How do you see the future of the pro-democracy movement in the country?
I don’t claim to have all the answers. I am talking to as many people as I can, but I have also wanted to give space to emerging leaders, those leaders so brave that, in our absence, they took the lead and suffered exile, release from prison. I am optimistic, but I think there are still many things to do. It seems to me that the part where you have to spend more time is uniting an opposition platform.
What do you think are the next steps in the struggle to achieve that cohesion that you mention? Can the opposition do politics from exile, exiled from the country and under a police state?

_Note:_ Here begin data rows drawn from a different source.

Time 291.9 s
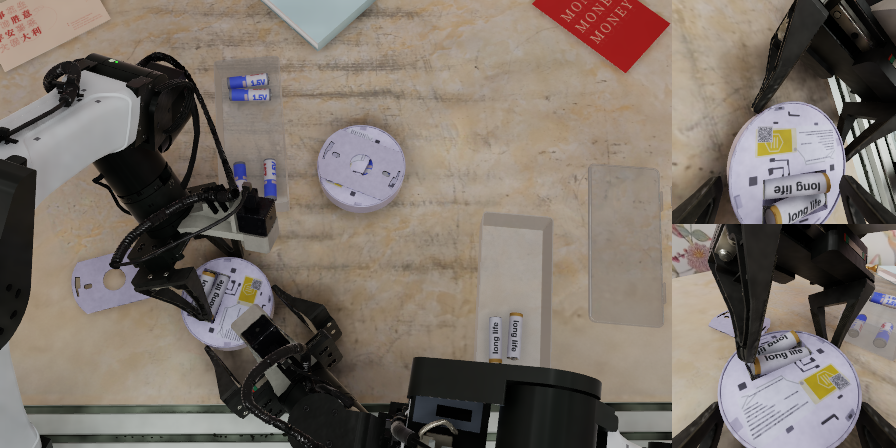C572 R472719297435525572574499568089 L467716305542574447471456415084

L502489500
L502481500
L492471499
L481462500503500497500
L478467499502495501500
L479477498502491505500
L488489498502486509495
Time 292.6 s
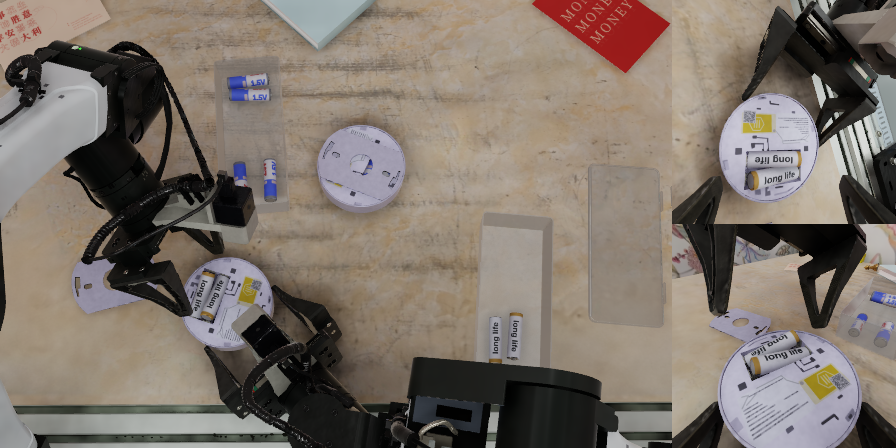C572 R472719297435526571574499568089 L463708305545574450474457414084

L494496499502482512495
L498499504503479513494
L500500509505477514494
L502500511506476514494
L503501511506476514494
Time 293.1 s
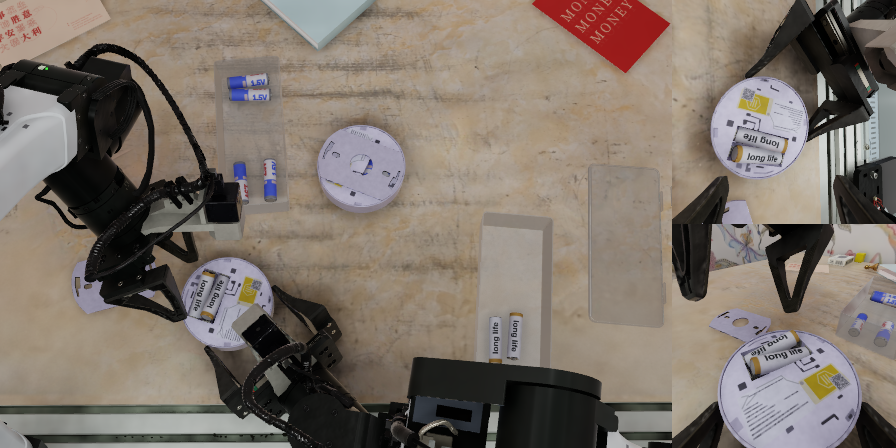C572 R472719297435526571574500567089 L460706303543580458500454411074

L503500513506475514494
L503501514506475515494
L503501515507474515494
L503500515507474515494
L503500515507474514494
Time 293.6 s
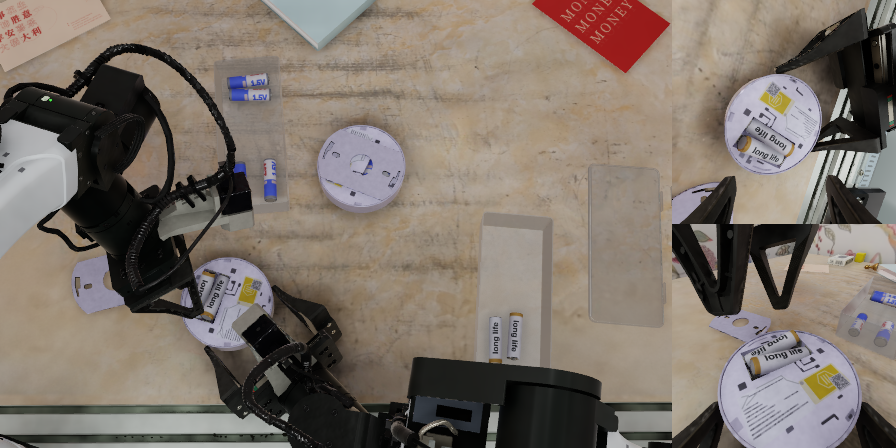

I suffered exile in the 80s and learned to know the enormous value that diasporas have in building democracy. In periods of crisis, unfortunately, a significant number of people leave the country who have a lot to contribute and who generally do so because they are forced to whatHow do the leaders that have been exiled and arbitrarily stripped of our nationality coordinate with the leaders that still exist within Nicaraguan territory, but do so practically anonymously? I think that is yet to be defined, but I do believe that it will be possible.
Fifth anniversary of the April Rebellion
How do you see the future of the dictatorship? Can a dynasty be planted in Nicaragua?

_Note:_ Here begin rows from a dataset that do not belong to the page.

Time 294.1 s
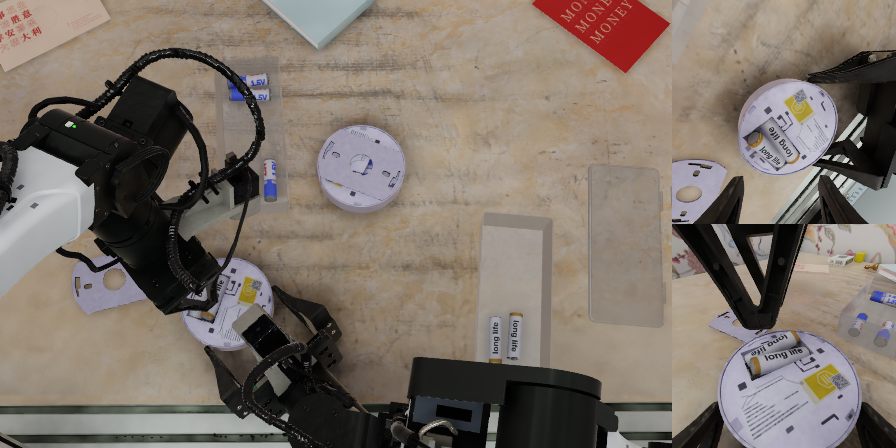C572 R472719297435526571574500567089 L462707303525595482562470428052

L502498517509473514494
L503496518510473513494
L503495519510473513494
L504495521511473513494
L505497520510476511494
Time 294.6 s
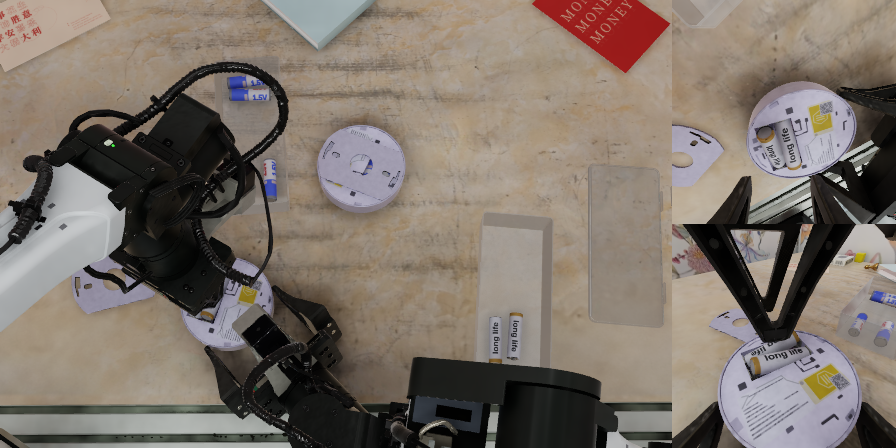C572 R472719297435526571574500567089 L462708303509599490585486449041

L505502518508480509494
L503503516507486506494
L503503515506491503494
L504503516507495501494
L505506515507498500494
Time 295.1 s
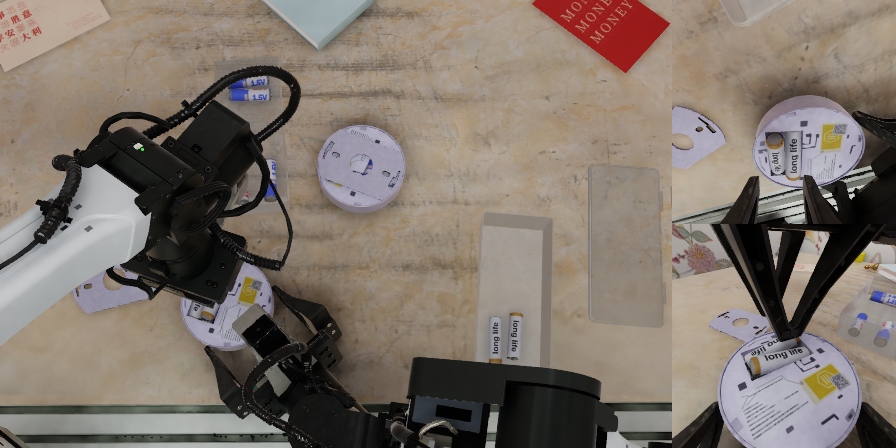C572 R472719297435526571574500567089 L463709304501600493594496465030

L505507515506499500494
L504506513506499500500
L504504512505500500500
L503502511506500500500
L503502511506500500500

The future of the dictatorship is inevitably linked to its collapse, because it has absolutely no plan that is beneficial to Nicaraguans, not even its followers. SIts same structural problems are also going to be a problem for its own internal implosion.

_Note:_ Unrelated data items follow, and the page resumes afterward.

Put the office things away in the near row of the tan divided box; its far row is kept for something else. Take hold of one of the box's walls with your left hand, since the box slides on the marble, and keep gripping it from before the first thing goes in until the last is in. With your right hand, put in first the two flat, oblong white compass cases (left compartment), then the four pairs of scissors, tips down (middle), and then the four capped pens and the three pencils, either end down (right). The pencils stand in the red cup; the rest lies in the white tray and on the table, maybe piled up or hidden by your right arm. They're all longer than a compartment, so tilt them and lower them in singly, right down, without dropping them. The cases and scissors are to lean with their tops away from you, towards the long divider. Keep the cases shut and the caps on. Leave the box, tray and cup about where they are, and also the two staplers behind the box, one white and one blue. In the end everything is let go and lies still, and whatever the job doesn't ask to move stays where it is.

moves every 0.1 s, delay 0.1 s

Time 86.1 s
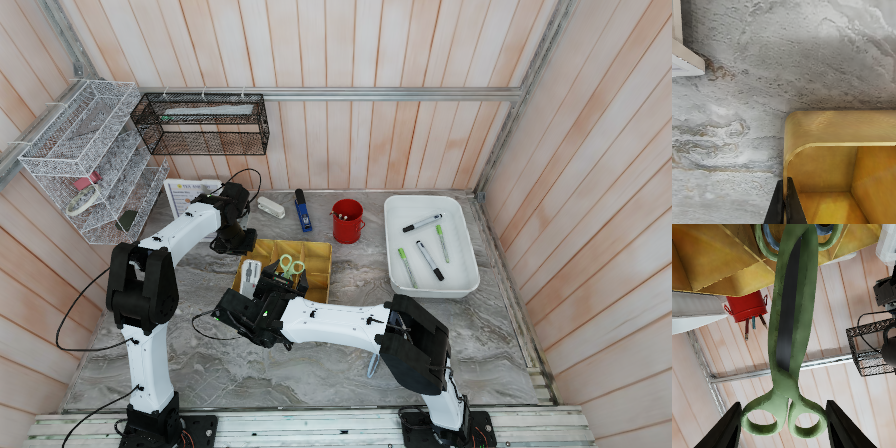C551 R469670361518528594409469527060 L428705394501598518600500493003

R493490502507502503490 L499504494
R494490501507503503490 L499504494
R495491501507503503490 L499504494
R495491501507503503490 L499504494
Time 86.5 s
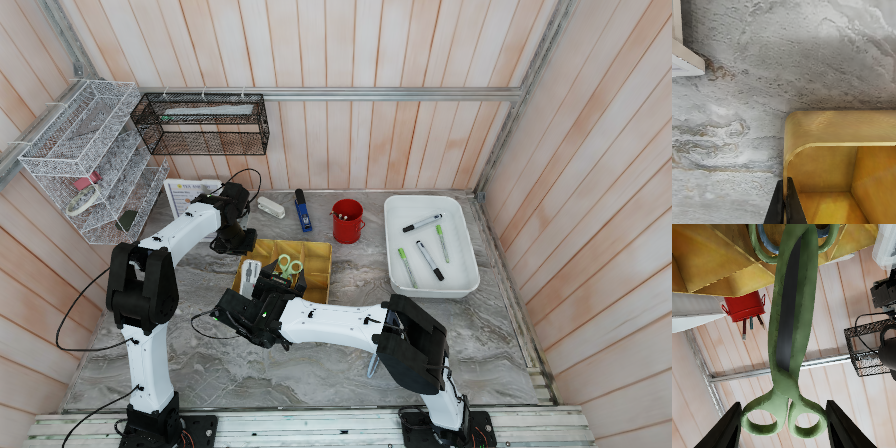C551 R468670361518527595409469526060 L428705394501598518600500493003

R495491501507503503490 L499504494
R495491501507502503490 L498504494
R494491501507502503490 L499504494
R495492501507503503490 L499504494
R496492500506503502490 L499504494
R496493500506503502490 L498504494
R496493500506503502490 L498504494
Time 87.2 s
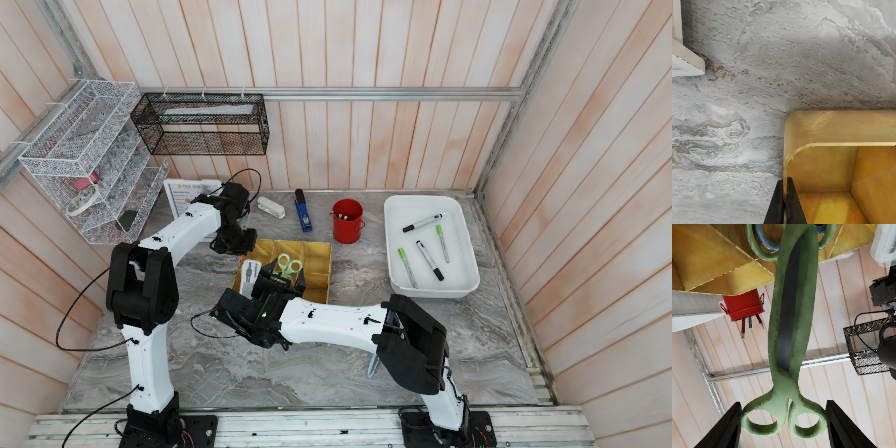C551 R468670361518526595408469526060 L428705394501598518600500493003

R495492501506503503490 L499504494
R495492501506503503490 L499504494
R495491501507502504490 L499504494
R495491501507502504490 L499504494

The problem is how we generate an alternative (as opposed to) a dictatorship that is going to collapse at some point. There is the possibility that this dictatorship survives and can mutate into a kind of Cuban regime, a Korean regime.
In a month and a half the fifth anniversary of the April rebellion is celebrated. whatWhere are the young university students who ignited the call for the national protest?
They continue to fight from their new trenches. A few years have passed, many have gone through difficult times, been imprisoned, lost their close friends to the murders, and have also been forced into exile.
It seems impressive to me that these leaders have great resilience, obviously no longer as university students, because we all know how the university leadership within Nicaragua has been dismantled with the atrocious persecution within the universities, but I have great hopes, because the young people they took the lead and are the hope of the country. They are not the future, they are the present.
What is needed to unify a strategy in the fight to get out of the dictatorship of Daniel Ortega and Rosario Murillo?
We have to transcend beyond the ideological and partisan borders that have divided Nicaraguans for many years. and particularly the leaders. I recognize that there are thousands and thousands of Sandinistas who do not identify with Ortega. We have to transcend those walls and understand that this is a fight for democracy against dictatorship. This is not a matter of Sandinismo and anti-Sandinismo, and at the moment when this approach is truly cohesive, that all of us who believe in human rights and who believe in democracy must be unified, all of us who do not join that platform of democracy and that they are endorsing the dictatorship, they really have to be on the dark side. The side of light is the side of human dignity, which is the side with which we are going to defeat the dictatorship.